Оттого справа до лева (крепколобых марковцев исключая, пожалуй) у каждого есть «что-то» к евразийцам, вплоть до эсеров. «Современные записки», например: не говорю о Степуне, но и в Рудневе, отлично понимающем аналогию евразийства с большевизмом*, есть к первому неуловимое, быть может невольное, благоволение, снисходительная осторожность. Милюков, называющий евразийцев — «врагами», все-таки определил бы чью-нибудь к ним «непримиримость» как «лубочную» (я предполагаю).

За всеми вышеперечисленными соблазнами, — где тут еще видеть, разбирать, судить, как хотят бороться евразийцы с большевиками, революционно или не революционно? Наконец, если, по Арцыбашеву, «всякая власть» лучше большевистской, то не мелочь ли — способы приятия от большевиков власти? Логично ли протестовать если евразийство думает добиться своего, «ote toi de la que je my mette» — «особо-действительным» способом, т.е. влитием и переваркой большевизма в евразизм — добиться замены вывески «СССР» — «Евразия»?

Печально-известный журнал «Версты» начинает играть роль моста между эмиграцией, втягивающейся в соблазн евразийства и большевиками (к еще упорствующей эмиграции журнал беспощаден). Фактически: сотрудникам «Верст» широко открыты двери во все другие эмигрантские издания, не исключая «Современные записки»**. Некоторые сотрудники, печатаясь в обоих журналах, читают лекции на богословских курсах. Редактор религиозно-философского журнала «Путь» с горячим участием относится к «Верстам», считает евразийство единственной действенной группой во всей эмиграции. Впрочем, увлечено евразийством большинство «Христианской молодежи»; один из редакторов YMCA уже читает курс в «Евразийском семинаре».

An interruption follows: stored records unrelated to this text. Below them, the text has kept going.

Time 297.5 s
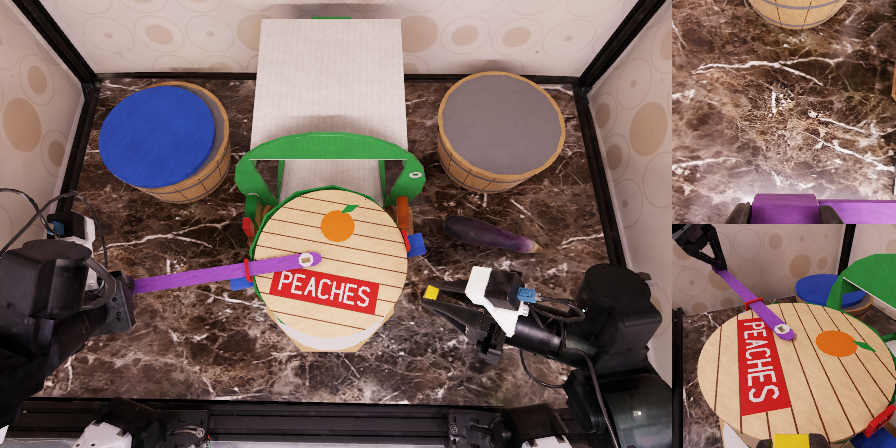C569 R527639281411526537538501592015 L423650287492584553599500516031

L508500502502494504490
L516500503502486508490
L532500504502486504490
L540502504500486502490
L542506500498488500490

Я пока не делаю выводов, я только сообщаю факты или явления, в которых предлагаю разобраться, или хоть обратить на них внимание. И подчеркиваю: это не сменовеховство, и самый горячий православный юноша, с упоением слушающий Карсавина, отнюдь не помышляет «отдаться на волю победителя» поклониться праху Ленина или что-нибудь вроде этого. Так же, как профессор, пишущий в каждом № «Верст» и читающий лекции в Сергиевском Подворьи. Так же, как Бердяев, горой стоящий за «Версты», Святополка, Осоргина, Сувчинского, и уничтожающий болтливую «непримиримую» эмиграцию. Нет, здесь другое. С «ультрафиолетовостью» тут не подойдешь. Я надеюсь, что М.П. Арцыбашев и для этих явлений, на мой взгляд достойных исследования, найдет какие-нибудь новые лучи.

 

Париж

 

———

* См. статью Руднева в последней книжке «С.З.».

** В последней книжке даже напечатано протестующее письмо редакции «Верст» и письмо Лурье, где, между прочим, есть такая фраза: «в коммунистической партии я никогда не состоял». Напечатан, несмотря на то что всем, а редакторам «С.З.» документально, известно, что это неправда.